Gilmore Girls: A Year in the Life “Summer” & “Fall” Review


One of the biggest problems with Netflix’s release model, in which all of the episodes of a given series are released at the exact same time, is that things tend to be taken as a whole rather than as individual episodes. That can go both ways – if a show sticks the landing then all manner of sins will be forgiven but, if it doesn’t, then it can color the entire experience.

So, whether or not you agree with the much-hyped final four words, I am of the camp of people who would rather treat it as just another plot point in a heap of others.

Summer has been talked about widely as the worst of the four installments, and it’s easy to discern why. It’s bloated and self-indulgent – a microcosm of Netflix’s most persistent problems – and wastes an inordinate amount of time on gags that go nowhere instead of allowing the audience to spend time with characters like Lane or Jess. There are body-shaming jokes and multiple shots taken at man-buns, which leaves behind little more than a vision of writer Daniel Palladino embodying the ‘old man yells at cloud’ meme.

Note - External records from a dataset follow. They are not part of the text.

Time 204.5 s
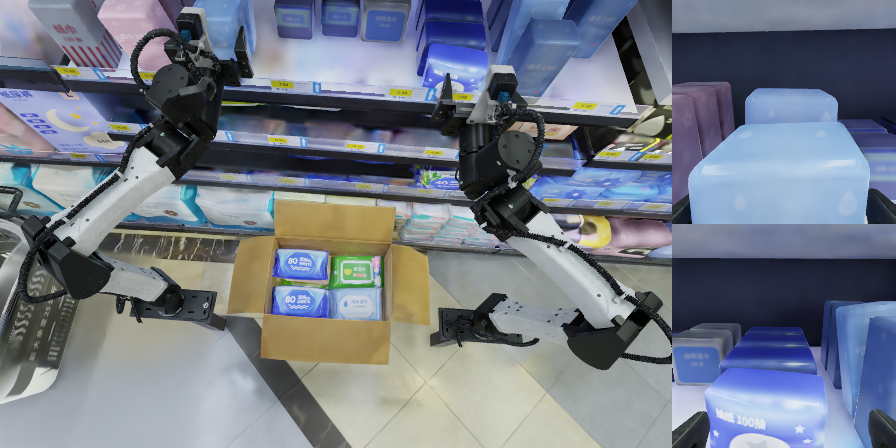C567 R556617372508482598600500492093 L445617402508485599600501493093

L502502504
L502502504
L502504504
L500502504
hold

Not every episode of Gilmore Girls: A Year in the Life had to be full of mind-blowing twists and massive character moments – it wouldn’t have been the thing we remember if they had – but, unlike ‘Spring’, ‘Summer’ feels aimless. Even those who enjoyed the Stars Hollow musical must have tired around the 9-minute mark, and in retrospect the realization that it leads absolutely nowhere is just salt in the wound.

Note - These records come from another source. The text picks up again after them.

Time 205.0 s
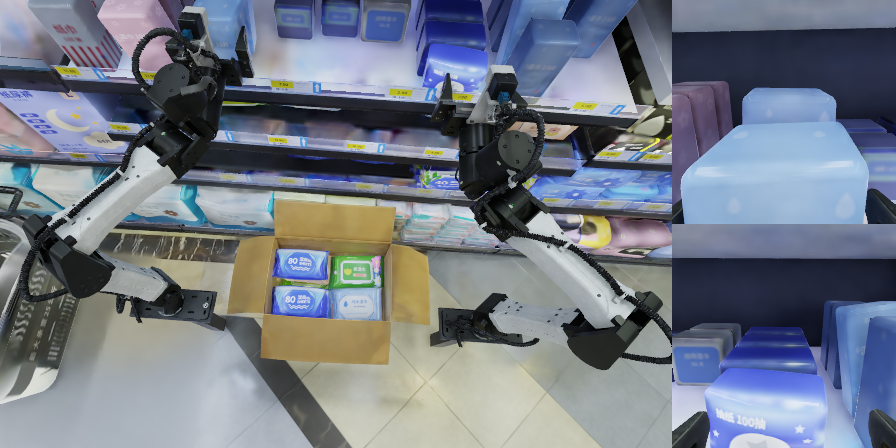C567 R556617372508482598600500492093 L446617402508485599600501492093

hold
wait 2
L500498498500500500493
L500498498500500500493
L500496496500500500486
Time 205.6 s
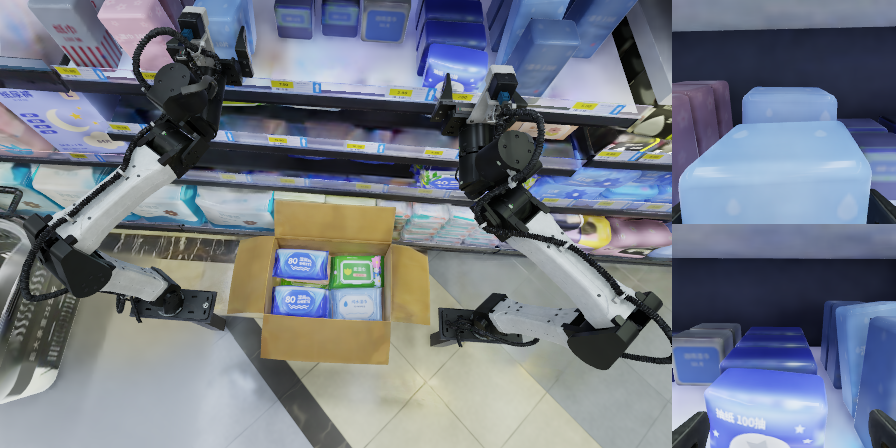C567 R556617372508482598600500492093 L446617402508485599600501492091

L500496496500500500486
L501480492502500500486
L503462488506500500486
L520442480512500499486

It has its moments – April’s appearance; the secret bar and the conversation between Michel and Lorelai it contains; the brilliant newspaper delivery sequence – and, for my money, the scene between Lorelai and Rory in the graveyard is some of the best work either actress put in during the revival.

Because in the end, that’s why we’re here. Some viewers wanted more resolution, but pretty much everyone is tuning in for the dynamics between Rory, Lorelai and Emily. Seeing all of that repressed embarrassment and shame buried within Lorelai is something we’ve really only seen hints of in the original show (hence Rory’s surprise at her mother’s reaction), emerging due to the possibility of her life choices being presented for public approval.

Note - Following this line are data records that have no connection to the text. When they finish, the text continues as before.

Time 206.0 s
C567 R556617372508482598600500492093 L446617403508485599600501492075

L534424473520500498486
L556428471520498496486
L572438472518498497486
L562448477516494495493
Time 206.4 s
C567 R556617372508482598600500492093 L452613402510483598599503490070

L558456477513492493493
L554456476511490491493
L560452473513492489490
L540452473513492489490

On the other hand, ‘Fall’ ties with ‘Winter’ as the most solid single episode of A Year in the Life, and ties together many of the threads left over from both the first seven seasons and the preceding three episodes. It’s far too long, but it fills those minutes with tons of emotional goodbyes and payoffs.

The main ones are Rory and Logan’s farewell and Lorelai and Luke’s wedding, both of which are executed perfectly. The break from the show’s style to welcome the Life and Death Brigade to Stars Hollow may have left many fans cold, but it’s a brave and visually compelling detour nonetheless. I hate Finn and Colin (and the other one) with a fiery passion, but this is most likely one of the things I’ll remember most fondly from the new episodes.

The same goes for Logan, who was always my least favorite of Rory’s suitors. Not being a shipper, I tend to forgive relationships I don’t approve of if and when they hit upon a poignant moment of humanity along the way, and that’s what this was for me. Rory and Logan are terrible for each other, bringing out their most immoral and entitled tendencies, but sometimes those are the hardest partnerships to quit.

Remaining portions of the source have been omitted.